The balance sheet also known as a statement of financial position provides a summary of the company’s assets, liabilities and the amount owned by shareholders. A balance sheet helps to find out the worth of a business.
It helps investors to analyse the company’s assets and its liabilities through which they will be able to make meaningful investment decisions. It tells the investors how much money a company has (assets), how much it owes (liabilities) and the net worth or the book value of the business.
A balance sheet consists of rows and columns that list a company’s assets, liabilities and the amount owned by shareholders. We get to know the financial position of a business by analysing the balance sheet.
The main formula behind the balance sheet is Assets = Liability + Shareholders Equity.
This means that the assets which are used to operate a company are balanced by the company’s obligations and the money brought in by the shareholders.
The assets category is further classified into two types- Current assets and Noncurrent Assets.
Current assets are those types of assets which have a lifespan of one year or less and are liquid in nature meaning that they can be converted into cash easily. The examples of current assets include cash and cash equivalents, inventory, receivables etc. These are liquid and can be converted into cash easily. Receivables are the short term obligations which are owed to the company by its clients for the goods and services provided by the company to them.
Non-current assets are those types of assets that have a lifespan of more than one year and cannot be turned into cash easily. They can be further divided into tangible and intangible assets on the basis of their tangibility. Tangible assets are those assets which have physical existence and include buildings, machinery, furniture etc. Intangible assets are those assets which do not have physical existence and include brand names, trademarks etc.
The liabilities can also be divided into current and non-current liabilities based on the duration of the obligations.
Current liabilities are those obligations which should be met by the company within a year. The examples of current liabilities include short term borrowings, interest payments, payables etc. Payables are the short term obligations which are owed by the company to its suppliers for the supply of raw materials.

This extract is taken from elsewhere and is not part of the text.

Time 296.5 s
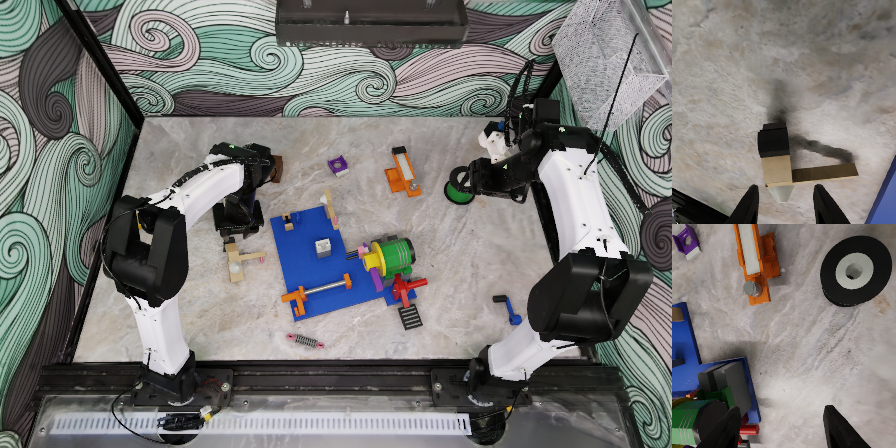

Non-current liabilities are those obligations which are due after a period of one year. These include long term borrowings, debentures etc.
Shareholder’s equity is the amount of money invested in the business. It also includes retained earnings which are the company’s profit over the years which has not been distributed to the shareholders in the form of dividend and is reinvested in the business.
From the above balance sheet, we can observe that it is broken into two- Assets, which are on top and Equity & Liabilities, which are at the bottom.
It is also evident from above that the total of assets is equal to the total of liabilities thereby satisfying the formula- Assets = Liability + Shareholders Equity.
We can also observe that the assets and liabilities are organized by how current the account is by starting from the most liquid to the least liquid.